Interestingly, the media often seem perplexed about what motivates such attacks. In July, when two Oregon teens burned down a church after spray-painting satanic symbols and swastikas on its walls, most of the media put it down to adolescent tomfoolery gone too far.
Others in the media try to justify attacks on churches as the logical consequence of religion’s intolerance. Attempting to explain the spate of fires in Alabama last year, University of North Texas religious studies professor Joe Barnhart told the Christian Science Monitor, “If you burn a church and nobody’s there, then it’s not murder, it’s a message. Because we do have freedom of religion, consequently it sends a double message: Even as religion binds people together it also often alienates people.”
Even worse, after the recent attempted arson of the San Francisco cathedral, Dorothy Parvaz of the Seattle Post-Intelligencer wrote a blog entry justifying the attack, stating that she could “understand the power of the image to someone who sees the Church as an oppressive institution.” Later, when given an opportunity to apologize for her incendiary comments, Parvaz refused.
All this begs the question: What would happen if there were two attempts to burn down abortion centers, “gay bars” or mosques? Of course we would be inundated with regular media reports detailing how mean-spirited conservatives and hypocritical Christians foment hatred and violence. And there would be demands for conservative and Christian leaders everywhere to denounce the attacks. When the targets are Christians, however, the media respond with a collective shrug of indifference.
But a paradox exists in the hostility towards Christianity. Whether they come from gays in San Francisco, liberals in Hollywood or troubled teens in Alabama, attacks on Christianity are often explained away as responses to Christianity’s inherent bigotry and intolerance. Ironically, however, it is precisely because of Christianity’s tolerance and charity that anti-Christian bigots feel safe to launch their attacks.

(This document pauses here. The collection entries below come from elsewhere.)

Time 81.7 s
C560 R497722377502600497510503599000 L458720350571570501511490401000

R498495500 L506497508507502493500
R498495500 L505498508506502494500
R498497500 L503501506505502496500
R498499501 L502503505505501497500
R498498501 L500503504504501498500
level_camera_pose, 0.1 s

Think about it. One rarely sees gay activists reproaching Muslim leaders or mocking Islam despite Islam’s condemnation of homosexuality and even though many Muslim nations outlaw homosexuality and torture and execute homosexuals. These activists refuse to attack Islam because they understand they cannot do so with impunity.
In contrast, Christianity, deeply rooted in the virtues of charity and forgiveness, teaches its followers to “turn the other cheek,” to such attacks. Christianity’s enemies feel compelled to attack it knowing they can do so without inviting violent reactions.
Of course we shouldn’t expect the gay activists in San Francisco to appreciate this irony. In fact, San Francisco’s most recent “cultural event,” the Castro Street Halloween parade, was canceled because city officials determined that it had become too violent. Last year, nine people were wounded when a gunman opened fire at the celebration, and past years have seen stabbings and other violence. Apparently, the peace and tolerance that supposedly define San Francisco have become too much for even the city’s police to tolerate.